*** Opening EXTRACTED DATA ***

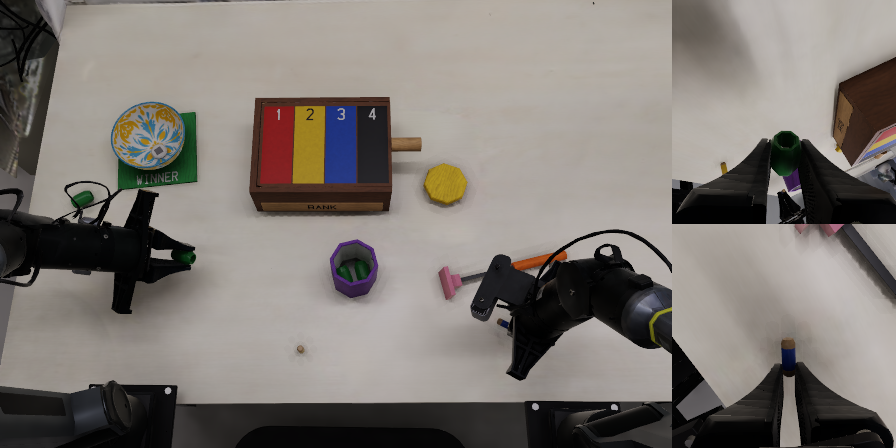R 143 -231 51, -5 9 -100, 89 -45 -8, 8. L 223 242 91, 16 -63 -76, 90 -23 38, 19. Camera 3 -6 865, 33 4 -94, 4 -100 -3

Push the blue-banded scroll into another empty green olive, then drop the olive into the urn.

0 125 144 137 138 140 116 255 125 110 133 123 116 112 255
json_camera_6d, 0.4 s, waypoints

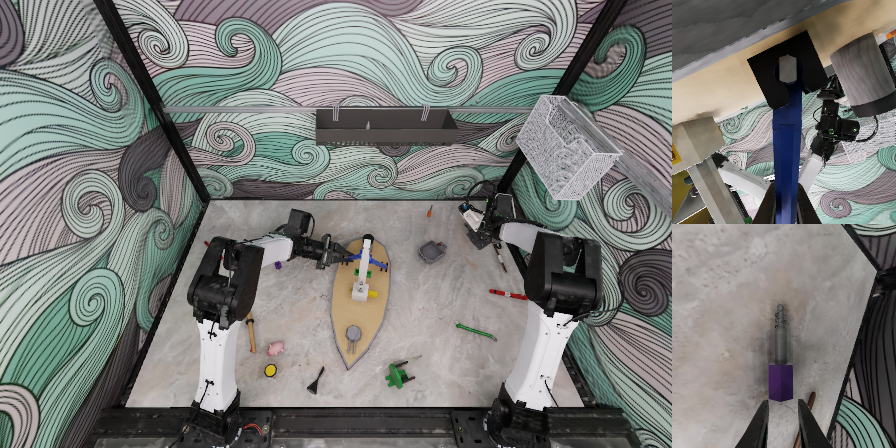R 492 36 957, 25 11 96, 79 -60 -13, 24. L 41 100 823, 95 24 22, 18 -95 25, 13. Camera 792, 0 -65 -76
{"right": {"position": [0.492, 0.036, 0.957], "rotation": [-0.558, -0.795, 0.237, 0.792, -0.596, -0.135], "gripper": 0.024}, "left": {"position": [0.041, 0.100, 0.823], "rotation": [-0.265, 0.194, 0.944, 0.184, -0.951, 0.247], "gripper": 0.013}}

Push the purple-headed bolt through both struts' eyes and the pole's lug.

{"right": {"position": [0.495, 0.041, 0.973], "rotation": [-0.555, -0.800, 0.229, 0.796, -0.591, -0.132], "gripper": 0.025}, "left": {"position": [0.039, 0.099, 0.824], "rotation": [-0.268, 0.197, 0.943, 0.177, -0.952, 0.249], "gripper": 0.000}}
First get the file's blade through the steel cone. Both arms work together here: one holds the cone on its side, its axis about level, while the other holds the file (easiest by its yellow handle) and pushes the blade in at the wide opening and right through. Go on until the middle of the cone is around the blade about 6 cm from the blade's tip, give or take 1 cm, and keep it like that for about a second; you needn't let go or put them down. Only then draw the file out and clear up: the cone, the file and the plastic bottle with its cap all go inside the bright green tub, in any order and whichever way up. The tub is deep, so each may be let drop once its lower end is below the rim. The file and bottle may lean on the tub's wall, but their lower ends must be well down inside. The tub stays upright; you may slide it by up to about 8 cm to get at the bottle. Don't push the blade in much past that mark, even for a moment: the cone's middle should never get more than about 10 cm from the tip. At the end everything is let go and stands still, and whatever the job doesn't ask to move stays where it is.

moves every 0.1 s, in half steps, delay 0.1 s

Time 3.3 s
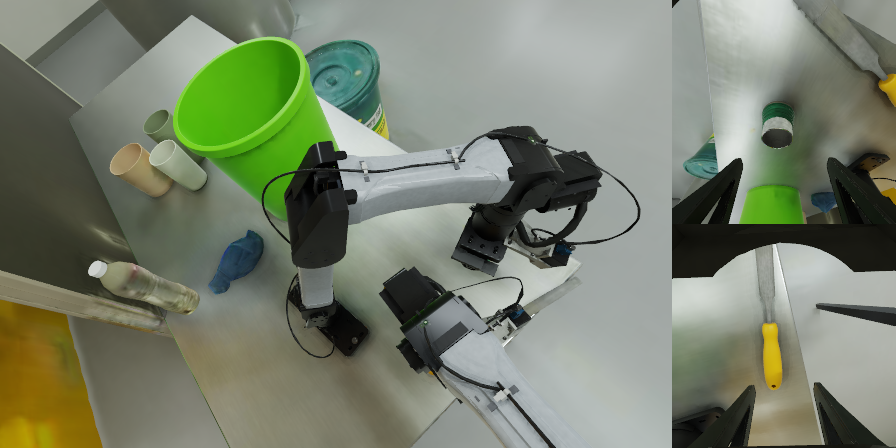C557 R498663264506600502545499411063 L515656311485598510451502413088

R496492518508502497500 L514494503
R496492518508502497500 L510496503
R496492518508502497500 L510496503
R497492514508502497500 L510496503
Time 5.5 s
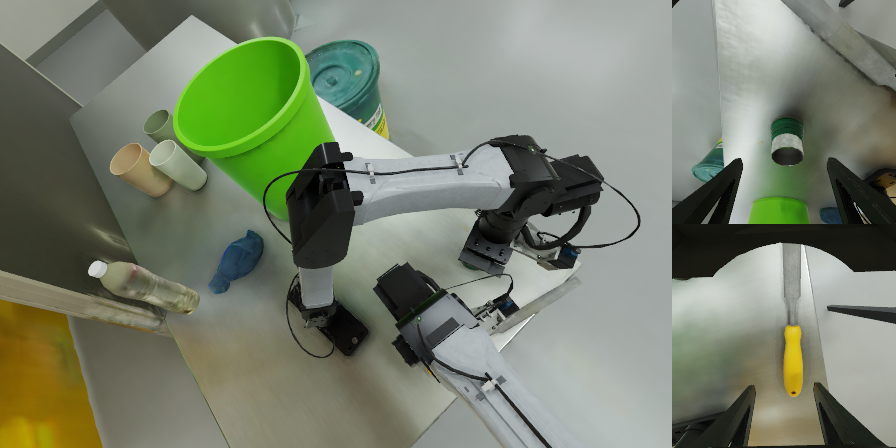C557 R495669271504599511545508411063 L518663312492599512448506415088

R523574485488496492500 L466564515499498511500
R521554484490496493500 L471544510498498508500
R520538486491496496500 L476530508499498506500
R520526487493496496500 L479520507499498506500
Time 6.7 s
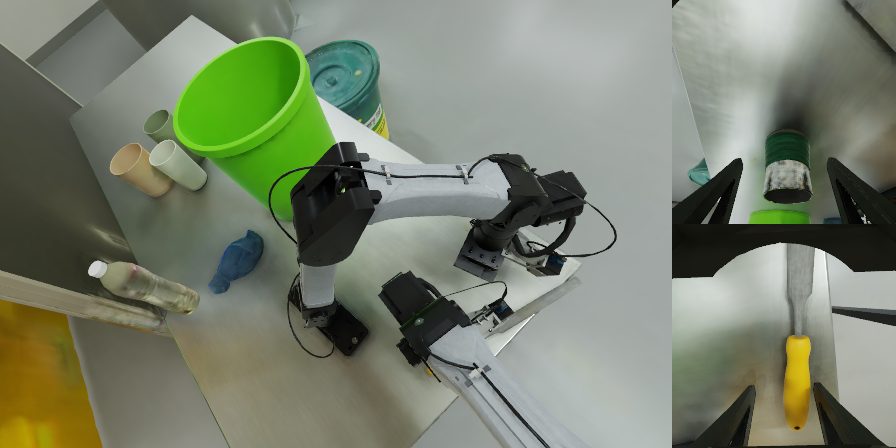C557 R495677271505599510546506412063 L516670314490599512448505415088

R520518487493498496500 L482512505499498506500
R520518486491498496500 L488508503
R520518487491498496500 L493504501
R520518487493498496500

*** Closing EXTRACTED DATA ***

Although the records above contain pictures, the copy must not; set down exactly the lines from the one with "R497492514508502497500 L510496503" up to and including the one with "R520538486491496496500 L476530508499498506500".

R497492514508502497500 L510496503
Time 5.5 s
C557 R495669271504599511545508411063 L518663312492599512448506415088

R523574485488496492500 L466564515499498511500
R521554484490496493500 L471544510498498508500
R520538486491496496500 L476530508499498506500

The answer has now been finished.